Indice degli argomenti
Futuro digitale dell’Italia e rinnovo del contratto Tlc, la posizione Asstel
In questo contesto complesso, il recente rinnovo del Contratto Collettivo Nazionale di Lavoro delle Telecomunicazioni non è stato solo un atto negoziale: è stato un impegno di responsabilità industriale e sociale. Abbiamo scelto di usare la contrattazione come un vero e proprio strumento di governo della trasformazione, dotandoci di una “cassetta degli attrezzi” nuova per accompagnare il cambiamento che è già in atto e che sarà ancora più profondo nei prossimi anni.
Una cassetta degli attrezzi per governare la trasformazione
Abbiamo messo al centro le persone, le loro competenze, la loro crescita professionale. Abbiamo investito sulla produttività e sulla competitività delle imprese perché siamo convinti che il CCNL, se da un lato è uno strumento per disciplinare il lavoro, dall’altro può contribuire a ridisegnare un intero ecosistema, guardando al futuro industriale dell’intera filiera con una prospettiva di lungo periodo, fino al 2028.
Abbiamo, ad esempio, rafforzato strumenti come il fondo di solidarietà di settore – finanziato dalle imprese e dai lavoratori – destinato ad accompagnare la transizione. È stato un vero patto tra aziende e lavoro per affrontare insieme una trasformazione che non può essere subita, ma governata con coraggio e capacità di innovare.
Le principali novità del nuovo CCNL Tlc
Il nuovo CCNL introduce, tra le principali novità, il nuovo sistema delle aree professionali, che supera i vecchi livelli e valorizza competenze, occupabilità e responsabilità. Prevede inoltre un’area contrattuale dedicata al comparto CRM/BPO, per contrastare il dumping contrattuale e garantire sostenibilità economica e occupazionale.
Sono stati rafforzati il welfare di settore, la previdenza complementare e la sanità integrativa.

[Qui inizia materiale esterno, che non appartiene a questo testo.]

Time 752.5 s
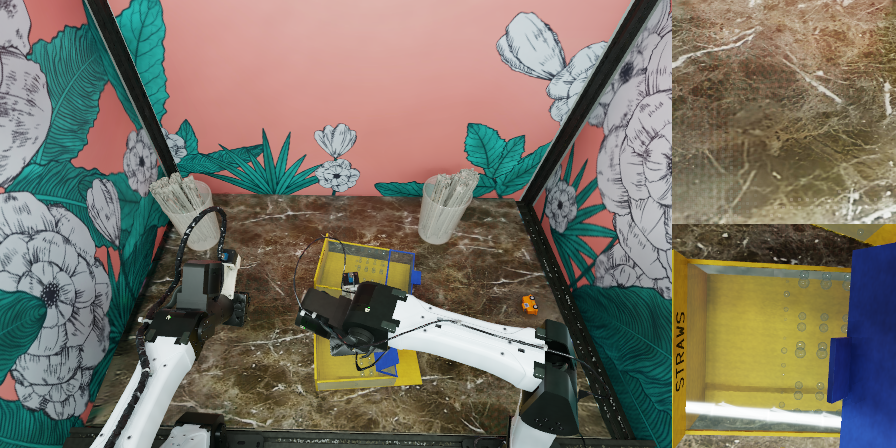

Sono stati introdotti nuovi strumenti su lavoro agile, genitorialità, contrasto alla violenza di genere e bisogni educativi speciali, oltre a una correlazione strutturale tra principi ESG e istituti contrattuali.
Si tratta di un contratto che guarda al futuro, per questo si è deciso di affrontare anche il tema dell’intelligenza artificiale, sempre più importante in ogni organizzazione, ma da utilizzare in maniera trasparente e non discriminatoria.
Investimenti, frequenze ed energia per il futuro digitale del Paese
Le prospettive del settore Tlc sono indissolubilmente legate alla sostenibilità degli investimenti. E oggi questa sostenibilità è messa a dura prova da tre grandi fattori: il costo delle frequenze, l’energia e il rapporto tra costo del capitale e rendimenti.
Il peso economico delle frequenze, diventato nel tempo insostenibile, a cui si aggiungono il costo dell’energia più alto d’Europa – che impatta in modo diretto su un settore energivoro per definizione, chiamato a garantire continuità del servizio 24 ore su 24 – e il crescente costo del capitale (passato da 7,3% nel 2019 all’8,1% del 2023), a fronte di rendimenti in costante riduzione, comprimono la capacità delle imprese di generare cassa e rallentano la programmazione di nuovi investimenti.
Siamo di fronte a un modello che rischia di diventare economicamente insostenibile e socialmente miope. Perché senza la forza economica di chi costruisce e mantiene le reti, garantisce la connettività e sviluppa nuovi servizi, l’intero ecosistema digitale del Paese è destinato a indebolirsi.
Un modello da rendere di nuovo sostenibile
Se non si interviene su questi fattori, il rischio è un progressivo deficit di investimenti proprio mentre la domanda di servizi digitali cresce. Per sostenere il futuro digitale del Paese servono politiche che rendano gli investimenti remunerativi, riducano l’incertezza e favoriscano una pianificazione di lungo periodo da parte degli operatori.
Un’asimmetria regolamentare che penalizza le Tlc
Accanto alle criticità economiche, persiste una forte asimmetria regolamentare tra operatori telco tradizionali e grandi player digitali. Le Tlc operano in un regime di iper-regolamentazione che non trova riscontro per i fornitori di servizi digitali, che generano gran parte del traffico ma intercettano altrove la creazione di valore.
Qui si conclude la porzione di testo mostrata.